Et, s’adressant à madame de Jonquière :

— Si vous saviez comme nous trouvons les heures longues, dans notre beau compartiment de première ! On ne peut pas même travailler à un petit ouvrage, c’est défendu… J’avais prié qu’on me mît avec des malades ; mais toutes les places étaient données, et je vais en être réduite à tâcher de dormir dans mon coin, cette nuit.

Elle riait, elle ajouta :

— N’est-ce pas ? madame Volmar, nous dormirons, puisque la conversation a l’air de vous fatiguer.

Celle-ci, qui devait avoir dépassé la trentaine, très brune, avec un visage long, les traits fins et tirés, avait des yeux larges, magnifiques, des brasiers sur lesquels, par moments, passait, comme un voile, une moire qui semblait les éteindre. Elle n’était point belle au premier coup d’œil ; et, à mesure qu’on la regardait, elle devenait troublante, conquérante, désirable jusqu’à la passion et à l’inquiétude. D’ailleurs, elle s’efforçait de disparaître, très modeste, s’effaçant, s’éteignant, toujours en noir et sans un bijou, bien qu’elle fût la femme d’un marchand de diamants et de perles.

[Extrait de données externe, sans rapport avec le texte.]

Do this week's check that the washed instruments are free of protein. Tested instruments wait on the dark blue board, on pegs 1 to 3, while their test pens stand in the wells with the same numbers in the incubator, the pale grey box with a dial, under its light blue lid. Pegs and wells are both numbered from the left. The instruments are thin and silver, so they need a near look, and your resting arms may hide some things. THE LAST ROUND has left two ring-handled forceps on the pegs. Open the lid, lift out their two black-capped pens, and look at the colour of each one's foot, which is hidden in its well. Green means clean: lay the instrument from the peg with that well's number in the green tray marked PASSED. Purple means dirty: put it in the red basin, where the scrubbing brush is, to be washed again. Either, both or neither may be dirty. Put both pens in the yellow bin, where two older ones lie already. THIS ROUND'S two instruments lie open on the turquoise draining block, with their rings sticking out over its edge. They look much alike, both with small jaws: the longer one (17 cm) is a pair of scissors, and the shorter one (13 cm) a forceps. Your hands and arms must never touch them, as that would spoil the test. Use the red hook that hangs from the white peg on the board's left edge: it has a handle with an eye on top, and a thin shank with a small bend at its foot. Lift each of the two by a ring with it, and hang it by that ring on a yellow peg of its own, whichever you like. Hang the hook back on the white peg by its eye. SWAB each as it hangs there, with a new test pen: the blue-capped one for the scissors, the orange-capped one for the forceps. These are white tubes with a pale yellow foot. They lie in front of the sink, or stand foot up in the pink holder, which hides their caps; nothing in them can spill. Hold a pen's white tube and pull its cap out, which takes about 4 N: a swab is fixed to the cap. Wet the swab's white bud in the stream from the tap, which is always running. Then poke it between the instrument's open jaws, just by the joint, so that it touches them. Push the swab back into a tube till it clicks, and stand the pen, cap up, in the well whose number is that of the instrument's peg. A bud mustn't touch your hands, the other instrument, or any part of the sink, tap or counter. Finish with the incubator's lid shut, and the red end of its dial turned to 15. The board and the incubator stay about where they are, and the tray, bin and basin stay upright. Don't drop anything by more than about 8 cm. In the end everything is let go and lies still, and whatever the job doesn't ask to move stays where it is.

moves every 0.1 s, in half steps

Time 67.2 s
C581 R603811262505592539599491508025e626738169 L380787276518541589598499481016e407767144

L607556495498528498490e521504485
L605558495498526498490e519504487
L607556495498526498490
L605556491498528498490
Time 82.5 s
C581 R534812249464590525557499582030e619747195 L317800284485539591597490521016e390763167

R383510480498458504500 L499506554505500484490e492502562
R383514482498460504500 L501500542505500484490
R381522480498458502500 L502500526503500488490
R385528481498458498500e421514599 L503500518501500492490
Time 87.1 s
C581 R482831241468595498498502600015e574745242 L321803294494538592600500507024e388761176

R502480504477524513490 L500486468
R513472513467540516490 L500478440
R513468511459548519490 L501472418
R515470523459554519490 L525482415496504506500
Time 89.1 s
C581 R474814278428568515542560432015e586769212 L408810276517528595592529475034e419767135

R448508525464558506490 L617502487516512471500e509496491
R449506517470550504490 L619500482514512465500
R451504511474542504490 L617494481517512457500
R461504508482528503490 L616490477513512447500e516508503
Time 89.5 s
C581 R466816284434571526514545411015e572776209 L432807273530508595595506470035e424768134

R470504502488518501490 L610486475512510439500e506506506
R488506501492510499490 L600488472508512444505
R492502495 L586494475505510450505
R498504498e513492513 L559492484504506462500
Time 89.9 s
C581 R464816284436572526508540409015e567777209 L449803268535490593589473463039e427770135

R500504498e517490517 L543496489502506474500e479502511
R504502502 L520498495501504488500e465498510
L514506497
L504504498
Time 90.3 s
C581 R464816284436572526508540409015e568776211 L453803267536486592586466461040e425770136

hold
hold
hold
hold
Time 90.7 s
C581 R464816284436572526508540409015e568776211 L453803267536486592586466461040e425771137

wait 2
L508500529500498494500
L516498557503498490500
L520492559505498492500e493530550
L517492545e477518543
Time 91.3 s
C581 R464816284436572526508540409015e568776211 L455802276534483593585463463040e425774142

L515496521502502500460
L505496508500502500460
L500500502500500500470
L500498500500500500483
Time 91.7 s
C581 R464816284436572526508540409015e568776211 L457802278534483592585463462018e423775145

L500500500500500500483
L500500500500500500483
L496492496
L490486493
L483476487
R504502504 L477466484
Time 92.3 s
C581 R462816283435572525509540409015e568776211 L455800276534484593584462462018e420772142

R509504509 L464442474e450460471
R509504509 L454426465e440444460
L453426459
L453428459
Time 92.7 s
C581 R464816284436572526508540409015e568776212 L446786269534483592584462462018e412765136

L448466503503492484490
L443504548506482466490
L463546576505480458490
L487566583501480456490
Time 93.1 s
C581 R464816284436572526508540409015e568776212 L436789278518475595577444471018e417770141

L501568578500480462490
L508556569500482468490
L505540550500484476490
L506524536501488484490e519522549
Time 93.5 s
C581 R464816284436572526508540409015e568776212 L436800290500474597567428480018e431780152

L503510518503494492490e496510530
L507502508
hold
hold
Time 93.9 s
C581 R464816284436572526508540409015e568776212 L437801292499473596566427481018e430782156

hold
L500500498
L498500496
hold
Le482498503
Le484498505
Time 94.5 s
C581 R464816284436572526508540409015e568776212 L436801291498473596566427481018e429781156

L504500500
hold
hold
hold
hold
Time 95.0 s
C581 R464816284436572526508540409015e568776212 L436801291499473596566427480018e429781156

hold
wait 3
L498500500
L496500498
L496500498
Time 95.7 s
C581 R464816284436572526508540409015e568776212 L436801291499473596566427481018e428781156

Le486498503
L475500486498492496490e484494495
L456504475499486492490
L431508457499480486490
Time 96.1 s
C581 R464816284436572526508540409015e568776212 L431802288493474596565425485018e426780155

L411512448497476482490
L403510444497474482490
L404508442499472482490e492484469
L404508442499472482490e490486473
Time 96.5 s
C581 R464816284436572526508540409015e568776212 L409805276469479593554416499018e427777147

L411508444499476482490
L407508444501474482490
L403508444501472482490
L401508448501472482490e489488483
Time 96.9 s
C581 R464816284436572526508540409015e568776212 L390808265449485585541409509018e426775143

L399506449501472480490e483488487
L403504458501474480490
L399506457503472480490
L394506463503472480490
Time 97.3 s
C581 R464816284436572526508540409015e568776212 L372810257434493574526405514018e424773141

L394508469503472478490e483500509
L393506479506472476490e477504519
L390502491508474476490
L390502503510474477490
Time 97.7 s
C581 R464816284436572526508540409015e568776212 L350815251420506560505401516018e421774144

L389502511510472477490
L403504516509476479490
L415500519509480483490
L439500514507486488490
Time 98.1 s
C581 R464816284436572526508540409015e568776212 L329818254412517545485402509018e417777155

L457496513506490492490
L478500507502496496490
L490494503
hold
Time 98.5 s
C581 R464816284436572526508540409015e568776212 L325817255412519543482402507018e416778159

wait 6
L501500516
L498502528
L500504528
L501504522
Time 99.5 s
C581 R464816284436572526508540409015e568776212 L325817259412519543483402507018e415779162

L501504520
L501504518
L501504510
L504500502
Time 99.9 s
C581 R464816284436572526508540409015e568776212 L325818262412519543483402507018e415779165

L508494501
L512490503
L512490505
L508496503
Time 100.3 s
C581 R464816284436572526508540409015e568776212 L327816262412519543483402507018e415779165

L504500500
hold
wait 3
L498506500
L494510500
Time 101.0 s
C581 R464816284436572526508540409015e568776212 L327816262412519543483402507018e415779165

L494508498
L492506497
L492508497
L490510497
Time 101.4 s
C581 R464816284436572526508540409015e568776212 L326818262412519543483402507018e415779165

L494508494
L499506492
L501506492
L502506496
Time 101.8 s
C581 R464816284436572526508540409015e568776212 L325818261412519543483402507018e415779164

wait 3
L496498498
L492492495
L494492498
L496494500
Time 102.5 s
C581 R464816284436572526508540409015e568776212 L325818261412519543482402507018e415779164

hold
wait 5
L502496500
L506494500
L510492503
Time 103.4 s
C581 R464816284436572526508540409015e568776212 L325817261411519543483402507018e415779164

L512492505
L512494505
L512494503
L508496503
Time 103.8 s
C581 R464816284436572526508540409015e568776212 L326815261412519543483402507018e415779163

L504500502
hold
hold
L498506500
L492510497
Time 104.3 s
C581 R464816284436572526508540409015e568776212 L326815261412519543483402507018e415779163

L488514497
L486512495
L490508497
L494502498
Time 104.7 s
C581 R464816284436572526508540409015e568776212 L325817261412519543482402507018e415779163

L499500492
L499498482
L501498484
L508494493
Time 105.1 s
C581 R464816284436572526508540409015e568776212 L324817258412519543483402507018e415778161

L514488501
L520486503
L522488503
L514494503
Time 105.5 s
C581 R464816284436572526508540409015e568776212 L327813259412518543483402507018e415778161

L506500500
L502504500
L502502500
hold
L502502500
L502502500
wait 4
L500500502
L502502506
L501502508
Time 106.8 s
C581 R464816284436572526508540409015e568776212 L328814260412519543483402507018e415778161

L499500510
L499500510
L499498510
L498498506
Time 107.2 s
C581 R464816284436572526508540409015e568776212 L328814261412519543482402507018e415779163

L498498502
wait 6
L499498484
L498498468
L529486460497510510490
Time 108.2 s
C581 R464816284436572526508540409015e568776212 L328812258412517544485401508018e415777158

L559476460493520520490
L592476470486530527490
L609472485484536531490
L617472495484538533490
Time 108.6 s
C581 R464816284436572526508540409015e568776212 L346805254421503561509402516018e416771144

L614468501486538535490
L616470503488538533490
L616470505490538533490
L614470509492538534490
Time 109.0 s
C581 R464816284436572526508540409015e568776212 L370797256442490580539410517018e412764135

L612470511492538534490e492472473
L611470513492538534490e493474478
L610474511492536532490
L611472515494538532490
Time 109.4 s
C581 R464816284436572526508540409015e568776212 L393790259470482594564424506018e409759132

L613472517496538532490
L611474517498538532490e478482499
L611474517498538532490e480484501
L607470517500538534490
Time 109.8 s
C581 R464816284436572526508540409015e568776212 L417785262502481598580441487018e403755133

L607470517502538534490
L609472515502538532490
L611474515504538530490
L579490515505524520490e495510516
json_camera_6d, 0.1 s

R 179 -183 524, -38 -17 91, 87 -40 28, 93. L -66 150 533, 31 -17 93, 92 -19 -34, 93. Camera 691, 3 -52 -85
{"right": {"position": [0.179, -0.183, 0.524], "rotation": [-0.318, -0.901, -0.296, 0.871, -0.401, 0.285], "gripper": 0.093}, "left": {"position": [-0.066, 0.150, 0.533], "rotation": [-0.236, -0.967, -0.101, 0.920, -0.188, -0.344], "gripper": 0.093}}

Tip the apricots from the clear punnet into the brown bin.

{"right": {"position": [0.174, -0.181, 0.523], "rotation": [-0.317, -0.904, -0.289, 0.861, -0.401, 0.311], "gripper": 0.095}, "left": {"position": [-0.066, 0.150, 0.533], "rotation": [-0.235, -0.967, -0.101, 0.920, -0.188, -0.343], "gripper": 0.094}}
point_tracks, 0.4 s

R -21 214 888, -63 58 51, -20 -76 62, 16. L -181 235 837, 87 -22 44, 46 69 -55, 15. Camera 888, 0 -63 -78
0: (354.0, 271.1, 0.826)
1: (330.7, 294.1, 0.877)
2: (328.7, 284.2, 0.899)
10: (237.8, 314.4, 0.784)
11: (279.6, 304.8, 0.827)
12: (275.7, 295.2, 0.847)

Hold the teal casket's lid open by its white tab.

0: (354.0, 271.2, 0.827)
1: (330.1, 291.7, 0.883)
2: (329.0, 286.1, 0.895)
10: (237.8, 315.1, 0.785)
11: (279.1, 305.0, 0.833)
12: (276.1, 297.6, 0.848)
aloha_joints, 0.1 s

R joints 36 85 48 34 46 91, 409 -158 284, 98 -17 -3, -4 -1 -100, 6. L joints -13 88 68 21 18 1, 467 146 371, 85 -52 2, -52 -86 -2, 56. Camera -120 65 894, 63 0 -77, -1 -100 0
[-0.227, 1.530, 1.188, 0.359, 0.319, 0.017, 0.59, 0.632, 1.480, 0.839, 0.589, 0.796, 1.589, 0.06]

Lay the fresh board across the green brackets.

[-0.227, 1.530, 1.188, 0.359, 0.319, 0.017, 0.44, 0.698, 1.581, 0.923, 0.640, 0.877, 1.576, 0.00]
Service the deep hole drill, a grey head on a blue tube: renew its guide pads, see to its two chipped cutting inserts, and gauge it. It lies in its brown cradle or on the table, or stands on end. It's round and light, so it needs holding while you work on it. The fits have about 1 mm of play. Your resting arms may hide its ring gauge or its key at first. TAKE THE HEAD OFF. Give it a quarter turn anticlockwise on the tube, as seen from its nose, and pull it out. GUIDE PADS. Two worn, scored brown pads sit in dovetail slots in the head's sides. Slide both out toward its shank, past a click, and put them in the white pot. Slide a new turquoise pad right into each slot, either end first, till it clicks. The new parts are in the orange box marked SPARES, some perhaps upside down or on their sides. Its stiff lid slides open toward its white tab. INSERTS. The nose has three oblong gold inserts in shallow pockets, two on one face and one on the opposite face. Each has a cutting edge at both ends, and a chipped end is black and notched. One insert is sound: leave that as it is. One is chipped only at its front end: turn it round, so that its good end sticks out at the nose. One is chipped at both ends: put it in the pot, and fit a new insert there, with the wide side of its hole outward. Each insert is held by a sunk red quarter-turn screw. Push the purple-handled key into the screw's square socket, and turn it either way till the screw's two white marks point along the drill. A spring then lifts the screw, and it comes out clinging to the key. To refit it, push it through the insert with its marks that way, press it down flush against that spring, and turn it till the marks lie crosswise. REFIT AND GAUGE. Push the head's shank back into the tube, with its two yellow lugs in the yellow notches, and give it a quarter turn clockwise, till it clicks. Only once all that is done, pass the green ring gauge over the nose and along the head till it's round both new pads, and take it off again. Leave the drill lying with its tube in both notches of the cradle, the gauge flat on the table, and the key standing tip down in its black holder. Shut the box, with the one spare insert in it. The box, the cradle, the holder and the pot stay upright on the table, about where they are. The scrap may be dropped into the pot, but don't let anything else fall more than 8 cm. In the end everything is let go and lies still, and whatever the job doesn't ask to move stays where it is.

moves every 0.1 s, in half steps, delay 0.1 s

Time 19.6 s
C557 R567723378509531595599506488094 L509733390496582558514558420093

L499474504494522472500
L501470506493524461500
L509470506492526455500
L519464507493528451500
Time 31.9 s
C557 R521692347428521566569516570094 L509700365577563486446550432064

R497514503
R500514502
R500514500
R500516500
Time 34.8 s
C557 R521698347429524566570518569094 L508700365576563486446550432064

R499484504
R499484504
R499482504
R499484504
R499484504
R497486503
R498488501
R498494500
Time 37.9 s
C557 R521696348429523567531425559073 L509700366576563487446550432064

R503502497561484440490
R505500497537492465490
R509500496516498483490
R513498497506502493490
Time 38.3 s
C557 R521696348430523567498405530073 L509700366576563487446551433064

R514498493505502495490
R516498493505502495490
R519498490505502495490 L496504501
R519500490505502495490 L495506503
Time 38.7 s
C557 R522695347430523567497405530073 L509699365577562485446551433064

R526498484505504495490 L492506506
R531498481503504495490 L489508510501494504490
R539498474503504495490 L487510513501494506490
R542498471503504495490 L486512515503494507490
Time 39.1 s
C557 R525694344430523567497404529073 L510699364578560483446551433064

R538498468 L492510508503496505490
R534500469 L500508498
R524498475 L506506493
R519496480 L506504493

— Oh ! moi, murmura-t-elle, pourvu qu’on ne me bouscule pas trop, je suis contente.

En effet, elle était allée déjà deux fois à Lourdes, comme dame auxiliaire, et pourtant on ne la voyait guère là-bas, à l’Hôpital de Notre-Dame des Douleurs, prise d’une telle fatigue, dès son arrivée, qu’elle se trouvait, disait-elle, forcée de garder la chambre.